Referring to Figure 8, a method of providing input to a processor assembly 520 from a remote device 510 is shown. The remote device 510 is operable to provide information to a vehicle 600a, 600b without processing the input based on the vehicle. Step 810 comprises processing a user input at the remote device. Step 820 comprises providing a vehicleagnostic information based on the user input from the remote device to a processor assembly comprising a first processor and a second processor. Step 830 comprises receiving the vehicle-agnostic information from the remote device at a first processor, the first processor adapted to be provided at a first vehicle. Step 840 comprises processing an input related to the first vehicle at the first processor based on the vehicle-agnostic information from the remote device. Step 850 comprises receiving the vehicle-agnostic information from the remote device at a second processor, the second processor adapted to be provided at a second vehicle. Step 860 comprises processing an input related to the second vehicle at the second processor based on the vehicle-agnostic information from the remote device.

Although a few preferred embodiments of the present invention have been shown and described, it will be appreciated by those skilled in the art that various changes and modifications might be made without departing from the scope of the invention, as defined in the appended claims.

Although the examples have been described with reference to the components, modules and units discussed herein, such functional elements may be combined into fewer elements or separated into additional elements. Various combinations of optional features have been described herein, and it will be appreciated that described features may be combined in any suitable combination. In particular, the features of any one example may be combined with features of any other embodiment, as appropriate, except where such combinations are mutually exclusive. Throughout this specification, the term “comprising” or “comprises” means including the component(s) specified but not to the exclusion of the presence of others.

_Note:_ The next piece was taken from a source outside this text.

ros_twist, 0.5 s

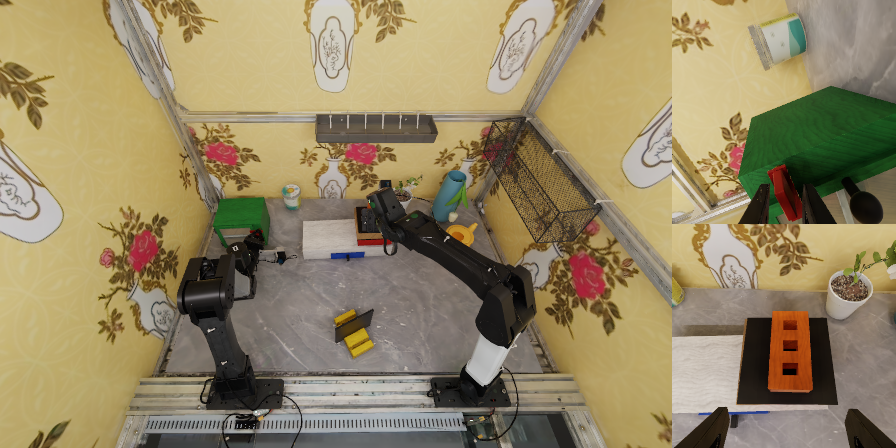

All of the features disclosed in this specification (including any accompanying claims, abstract and drawings), and/or all of the steps of any method or process so disclosed, may be combined in any combination, except combinations where at least some of such features and/or steps are mutually exclusive.

Each feature disclosed in this specification (including any accompanying claims, abstract and drawings) may be replaced by alternative features serving the same, equivalent or similar purpose, unless expressly stated otherwise. Thus, unless expressly stated otherwise, each feature disclosed is one example only of a generic series of equivalent or similar features.

The invention is not restricted to the details of the foregoing embodiment(s). The invention extends to any novel one, or any novel combination, of the features disclosed in this specification (including any accompanying claims, abstract and drawings), or to any novel one, or any novel combination, of the steps of any method or process so disclosed.